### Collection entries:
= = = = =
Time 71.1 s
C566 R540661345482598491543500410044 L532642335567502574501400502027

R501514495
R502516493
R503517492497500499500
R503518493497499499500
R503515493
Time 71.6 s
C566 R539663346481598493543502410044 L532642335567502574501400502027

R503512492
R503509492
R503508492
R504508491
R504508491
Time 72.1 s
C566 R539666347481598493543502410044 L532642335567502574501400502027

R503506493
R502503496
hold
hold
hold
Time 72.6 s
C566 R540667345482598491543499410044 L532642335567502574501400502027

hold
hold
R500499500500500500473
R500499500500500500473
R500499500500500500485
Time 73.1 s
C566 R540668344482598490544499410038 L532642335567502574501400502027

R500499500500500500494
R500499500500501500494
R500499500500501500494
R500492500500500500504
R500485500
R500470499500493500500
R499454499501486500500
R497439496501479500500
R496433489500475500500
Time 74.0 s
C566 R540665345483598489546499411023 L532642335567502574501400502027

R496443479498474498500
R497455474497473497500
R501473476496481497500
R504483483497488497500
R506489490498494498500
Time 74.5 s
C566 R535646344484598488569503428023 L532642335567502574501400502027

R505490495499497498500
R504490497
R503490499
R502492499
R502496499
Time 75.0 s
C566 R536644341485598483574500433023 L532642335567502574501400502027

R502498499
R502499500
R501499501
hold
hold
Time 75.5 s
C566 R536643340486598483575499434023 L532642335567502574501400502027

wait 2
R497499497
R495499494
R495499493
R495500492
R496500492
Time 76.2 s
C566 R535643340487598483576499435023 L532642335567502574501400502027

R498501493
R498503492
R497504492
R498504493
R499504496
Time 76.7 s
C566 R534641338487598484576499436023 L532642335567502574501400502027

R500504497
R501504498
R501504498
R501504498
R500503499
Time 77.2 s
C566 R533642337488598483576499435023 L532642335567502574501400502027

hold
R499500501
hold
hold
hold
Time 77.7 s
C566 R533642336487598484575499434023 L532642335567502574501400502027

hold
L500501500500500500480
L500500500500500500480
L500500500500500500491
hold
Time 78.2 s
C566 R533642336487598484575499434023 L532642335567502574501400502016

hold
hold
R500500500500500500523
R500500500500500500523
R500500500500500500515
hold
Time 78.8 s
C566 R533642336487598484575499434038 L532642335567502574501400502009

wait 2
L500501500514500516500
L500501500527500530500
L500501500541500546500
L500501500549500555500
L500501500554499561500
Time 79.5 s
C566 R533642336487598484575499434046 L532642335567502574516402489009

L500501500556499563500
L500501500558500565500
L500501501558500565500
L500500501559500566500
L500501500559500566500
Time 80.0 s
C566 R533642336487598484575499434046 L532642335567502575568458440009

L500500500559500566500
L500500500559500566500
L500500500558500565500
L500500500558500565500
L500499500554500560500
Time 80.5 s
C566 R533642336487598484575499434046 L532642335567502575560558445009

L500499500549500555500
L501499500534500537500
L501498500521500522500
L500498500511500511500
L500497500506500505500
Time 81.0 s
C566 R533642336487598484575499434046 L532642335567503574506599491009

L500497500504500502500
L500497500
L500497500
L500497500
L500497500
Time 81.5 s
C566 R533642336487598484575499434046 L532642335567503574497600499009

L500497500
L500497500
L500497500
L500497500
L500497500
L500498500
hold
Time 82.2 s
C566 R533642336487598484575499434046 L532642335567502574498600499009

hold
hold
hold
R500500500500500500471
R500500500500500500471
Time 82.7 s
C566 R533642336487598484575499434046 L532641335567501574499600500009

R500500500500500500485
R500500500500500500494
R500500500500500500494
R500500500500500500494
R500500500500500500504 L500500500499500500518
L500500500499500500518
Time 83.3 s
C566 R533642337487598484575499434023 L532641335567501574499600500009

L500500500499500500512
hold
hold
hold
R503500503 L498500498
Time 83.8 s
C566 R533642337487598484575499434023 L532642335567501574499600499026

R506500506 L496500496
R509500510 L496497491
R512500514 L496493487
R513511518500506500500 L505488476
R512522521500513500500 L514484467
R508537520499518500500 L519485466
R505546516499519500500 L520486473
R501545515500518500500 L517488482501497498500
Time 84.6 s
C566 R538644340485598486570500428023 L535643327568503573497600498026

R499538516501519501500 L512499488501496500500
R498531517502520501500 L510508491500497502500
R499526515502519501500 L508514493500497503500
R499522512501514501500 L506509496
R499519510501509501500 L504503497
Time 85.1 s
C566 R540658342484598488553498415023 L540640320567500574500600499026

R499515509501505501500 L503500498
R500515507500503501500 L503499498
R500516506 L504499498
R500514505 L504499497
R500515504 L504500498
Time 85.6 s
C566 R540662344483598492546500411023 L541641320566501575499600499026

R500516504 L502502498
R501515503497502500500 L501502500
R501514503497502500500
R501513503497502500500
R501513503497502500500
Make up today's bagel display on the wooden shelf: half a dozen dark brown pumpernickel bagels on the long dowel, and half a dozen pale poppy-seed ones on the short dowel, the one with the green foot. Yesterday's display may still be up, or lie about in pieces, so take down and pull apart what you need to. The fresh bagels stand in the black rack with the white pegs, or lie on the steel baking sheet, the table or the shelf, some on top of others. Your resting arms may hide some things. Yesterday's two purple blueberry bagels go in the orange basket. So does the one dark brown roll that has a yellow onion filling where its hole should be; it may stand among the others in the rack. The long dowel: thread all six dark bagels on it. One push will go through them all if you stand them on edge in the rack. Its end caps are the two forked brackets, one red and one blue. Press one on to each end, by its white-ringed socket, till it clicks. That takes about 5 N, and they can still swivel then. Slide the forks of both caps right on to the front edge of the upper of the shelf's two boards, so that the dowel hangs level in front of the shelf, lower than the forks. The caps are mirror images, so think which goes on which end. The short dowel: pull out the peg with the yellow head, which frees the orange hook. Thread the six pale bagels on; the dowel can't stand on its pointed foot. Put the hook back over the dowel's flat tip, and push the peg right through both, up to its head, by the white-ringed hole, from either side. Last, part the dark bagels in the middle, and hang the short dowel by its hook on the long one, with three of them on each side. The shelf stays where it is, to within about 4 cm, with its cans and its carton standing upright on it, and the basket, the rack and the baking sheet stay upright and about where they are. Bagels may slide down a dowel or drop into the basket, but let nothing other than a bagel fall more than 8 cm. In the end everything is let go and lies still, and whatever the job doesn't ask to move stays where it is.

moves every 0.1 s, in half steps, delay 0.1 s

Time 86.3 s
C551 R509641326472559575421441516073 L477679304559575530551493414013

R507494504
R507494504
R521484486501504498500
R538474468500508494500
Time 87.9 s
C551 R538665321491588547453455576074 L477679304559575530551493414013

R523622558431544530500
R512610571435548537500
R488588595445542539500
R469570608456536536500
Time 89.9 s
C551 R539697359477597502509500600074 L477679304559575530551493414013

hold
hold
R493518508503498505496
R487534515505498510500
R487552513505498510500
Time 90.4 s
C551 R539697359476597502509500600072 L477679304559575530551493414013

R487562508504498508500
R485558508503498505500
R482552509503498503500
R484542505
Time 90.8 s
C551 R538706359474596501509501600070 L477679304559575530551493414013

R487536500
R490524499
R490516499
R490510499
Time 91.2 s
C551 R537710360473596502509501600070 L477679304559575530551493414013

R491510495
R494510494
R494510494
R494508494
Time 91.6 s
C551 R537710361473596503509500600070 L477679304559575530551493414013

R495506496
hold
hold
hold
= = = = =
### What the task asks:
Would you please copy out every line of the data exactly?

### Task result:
Time 71.1 s
C566 R540661345482598491543500410044 L532642335567502574501400502027

R501514495
R502516493
R503517492497500499500
R503518493497499499500
R503515493
Time 71.6 s
C566 R539663346481598493543502410044 L532642335567502574501400502027

R503512492
R503509492
R503508492
R504508491
R504508491
Time 72.1 s
C566 R539666347481598493543502410044 L532642335567502574501400502027

R503506493
R502503496
hold
hold
hold
Time 72.6 s
C566 R540667345482598491543499410044 L532642335567502574501400502027

hold
hold
R500499500500500500473
R500499500500500500473
R500499500500500500485
Time 73.1 s
C566 R540668344482598490544499410038 L532642335567502574501400502027

R500499500500500500494
R500499500500501500494
R500499500500501500494
R500492500500500500504
R500485500
R500470499500493500500
R499454499501486500500
R497439496501479500500
R496433489500475500500
Time 74.0 s
C566 R540665345483598489546499411023 L532642335567502574501400502027

R496443479498474498500
R497455474497473497500
R501473476496481497500
R504483483497488497500
R506489490498494498500
Time 74.5 s
C566 R535646344484598488569503428023 L532642335567502574501400502027

R505490495499497498500
R504490497
R503490499
R502492499
R502496499
Time 75.0 s
C566 R536644341485598483574500433023 L532642335567502574501400502027

R502498499
R502499500
R501499501
hold
hold
Time 75.5 s
C566 R536643340486598483575499434023 L532642335567502574501400502027

wait 2
R497499497
R495499494
R495499493
R495500492
R496500492
Time 76.2 s
C566 R535643340487598483576499435023 L532642335567502574501400502027

R498501493
R498503492
R497504492
R498504493
R499504496
Time 76.7 s
C566 R534641338487598484576499436023 L532642335567502574501400502027

R500504497
R501504498
R501504498
R501504498
R500503499
Time 77.2 s
C566 R533642337488598483576499435023 L532642335567502574501400502027

hold
R499500501
hold
hold
hold
Time 77.7 s
C566 R533642336487598484575499434023 L532642335567502574501400502027

hold
L500501500500500500480
L500500500500500500480
L500500500500500500491
hold
Time 78.2 s
C566 R533642336487598484575499434023 L532642335567502574501400502016

hold
hold
R500500500500500500523
R500500500500500500523
R500500500500500500515
hold
Time 78.8 s
C566 R533642336487598484575499434038 L532642335567502574501400502009

wait 2
L500501500514500516500
L500501500527500530500
L500501500541500546500
L500501500549500555500
L500501500554499561500
Time 79.5 s
C566 R533642336487598484575499434046 L532642335567502574516402489009

L500501500556499563500
L500501500558500565500
L500501501558500565500
L500500501559500566500
L500501500559500566500
Time 80.0 s
C566 R533642336487598484575499434046 L532642335567502575568458440009

L500500500559500566500
L500500500559500566500
L500500500558500565500
L500500500558500565500
L500499500554500560500
Time 80.5 s
C566 R533642336487598484575499434046 L532642335567502575560558445009

L500499500549500555500
L501499500534500537500
L501498500521500522500
L500498500511500511500
L500497500506500505500
Time 81.0 s
C566 R533642336487598484575499434046 L532642335567503574506599491009

L500497500504500502500
L500497500
L500497500
L500497500
L500497500
Time 81.5 s
C566 R533642336487598484575499434046 L532642335567503574497600499009

L500497500
L500497500
L500497500
L500497500
L500497500
L500498500
hold
Time 82.2 s
C566 R533642336487598484575499434046 L532642335567502574498600499009

hold
hold
hold
R500500500500500500471
R500500500500500500471
Time 82.7 s
C566 R533642336487598484575499434046 L532641335567501574499600500009

R500500500500500500485
R500500500500500500494
R500500500500500500494
R500500500500500500494
R500500500500500500504 L500500500499500500518
L500500500499500500518
Time 83.3 s
C566 R533642337487598484575499434023 L532641335567501574499600500009

L500500500499500500512
hold
hold
hold
R503500503 L498500498
Time 83.8 s
C566 R533642337487598484575499434023 L532642335567501574499600499026

R506500506 L496500496
R509500510 L496497491
R512500514 L496493487
R513511518500506500500 L505488476
R512522521500513500500 L514484467
R508537520499518500500 L519485466
R505546516499519500500 L520486473
R501545515500518500500 L517488482501497498500
Time 84.6 s
C566 R538644340485598486570500428023 L535643327568503573497600498026

R499538516501519501500 L512499488501496500500
R498531517502520501500 L510508491500497502500
R499526515502519501500 L508514493500497503500
R499522512501514501500 L506509496
R499519510501509501500 L504503497
Time 85.1 s
C566 R540658342484598488553498415023 L540640320567500574500600499026

R499515509501505501500 L503500498
R500515507500503501500 L503499498
R500516506 L504499498
R500514505 L504499497
R500515504 L504500498
Time 85.6 s
C566 R540662344483598492546500411023 L541641320566501575499600499026

R500516504 L502502498
R501515503497502500500 L501502500
R501514503497502500500
R501513503497502500500
R501513503497502500500
Make up today's bagel display on the wooden shelf: half a dozen dark brown pumpernickel bagels on the long dowel, and half a dozen pale poppy-seed ones on the short dowel, the one with the green foot. Yesterday's display may still be up, or lie about in pieces, so take down and pull apart what you need to. The fresh bagels stand in the black rack with the white pegs, or lie on the steel baking sheet, the table or the shelf, some on top of others. Your resting arms may hide some things. Yesterday's two purple blueberry bagels go in the orange basket. So does the one dark brown roll that has a yellow onion filling where its hole should be; it may stand among the others in the rack. The long dowel: thread all six dark bagels on it. One push will go through them all if you stand them on edge in the rack. Its end caps are the two forked brackets, one red and one blue. Press one on to each end, by its white-ringed socket, till it clicks. That takes about 5 N, and they can still swivel then. Slide the forks of both caps right on to the front edge of the upper of the shelf's two boards, so that the dowel hangs level in front of the shelf, lower than the forks. The caps are mirror images, so think which goes on which end. The short dowel: pull out the peg with the yellow head, which frees the orange hook. Thread the six pale bagels on; the dowel can't stand on its pointed foot. Put the hook back over the dowel's flat tip, and push the peg right through both, up to its head, by the white-ringed hole, from either side. Last, part the dark bagels in the middle, and hang the short dowel by its hook on the long one, with three of them on each side. The shelf stays where it is, to within about 4 cm, with its cans and its carton standing upright on it, and the basket, the rack and the baking sheet stay upright and about where they are. Bagels may slide down a dowel or drop into the basket, but let nothing other than a bagel fall more than 8 cm. In the end everything is let go and lies still, and whatever the job doesn't ask to move stays where it is.

moves every 0.1 s, in half steps, delay 0.1 s

Time 86.3 s
C551 R509641326472559575421441516073 L477679304559575530551493414013

R507494504
R507494504
R521484486501504498500
R538474468500508494500
Time 87.9 s
C551 R538665321491588547453455576074 L477679304559575530551493414013

R523622558431544530500
R512610571435548537500
R488588595445542539500
R469570608456536536500
Time 89.9 s
C551 R539697359477597502509500600074 L477679304559575530551493414013

hold
hold
R493518508503498505496
R487534515505498510500
R487552513505498510500
Time 90.4 s
C551 R539697359476597502509500600072 L477679304559575530551493414013

R487562508504498508500
R485558508503498505500
R482552509503498503500
R484542505
Time 90.8 s
C551 R538706359474596501509501600070 L477679304559575530551493414013

R487536500
R490524499
R490516499
R490510499
Time 91.2 s
C551 R537710360473596502509501600070 L477679304559575530551493414013

R491510495
R494510494
R494510494
R494508494
Time 91.6 s
C551 R537710361473596503509500600070 L477679304559575530551493414013

R495506496
hold
hold
hold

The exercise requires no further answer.